After the accident, they were each in hospital for over a month. Their treatment cost around Tk.75,000. The factory owner paid Tk.45,000 to each in compensation and the remaining treatment costs (and their family expenses whilst they could not work) were paid through loans. Initially, these came from other workers at the factory (c.Tk.60,000) which was repaid through a loan from an NGO. Both boys are back at work now and paying monthly instalments towards the loans.
Changing the picture
Far greater attention needs to be paid to the tens of thousands of small businesses which exist in the shadows of the leather economy. Whilst this is much more challenging than engaging with a handful of large exporters, it is essential as the informal leather sector is where the WFCL are found, and this is where the focus is needed. Much greater attention is also needed in relation to the economic drivers that push children into these workplaces.
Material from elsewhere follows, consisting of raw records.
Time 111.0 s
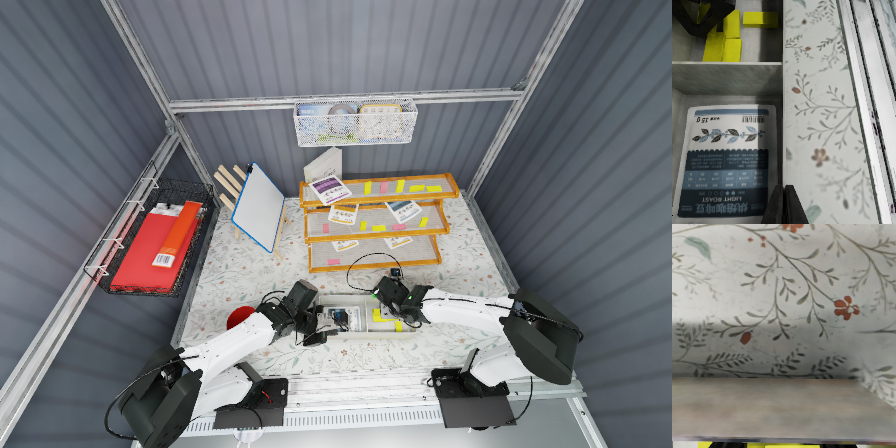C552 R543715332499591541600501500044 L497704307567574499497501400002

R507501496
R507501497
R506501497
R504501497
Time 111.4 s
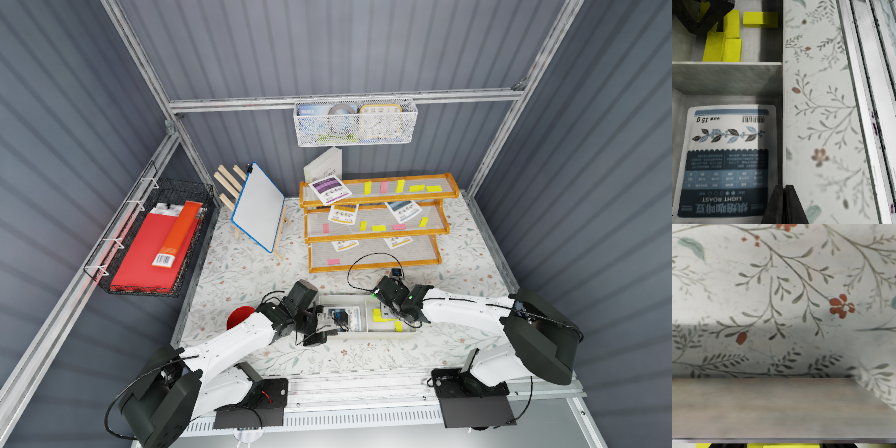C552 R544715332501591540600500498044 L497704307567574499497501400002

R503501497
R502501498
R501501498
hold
When we listen to children about the realities they face and ask them to think of solutions, they come up with new ideas that others could never have thought of. Based on emerging evidence on the dynamics of WFCL in the leather supply chain, and in the urban neighbourhoods of Bangladesh, the CLARISSA programme will run targeted, child-led, participatory processes and, in turn, will deliver innovations that will increase children’s options to avoid the WFCL. The findings identified through this work, via the engagement with 153 working children, will be used as the first step in delivering a series of programme activities to counter the drivers of the WFCL in Bangladesh, which can, in due course, be taken to scale.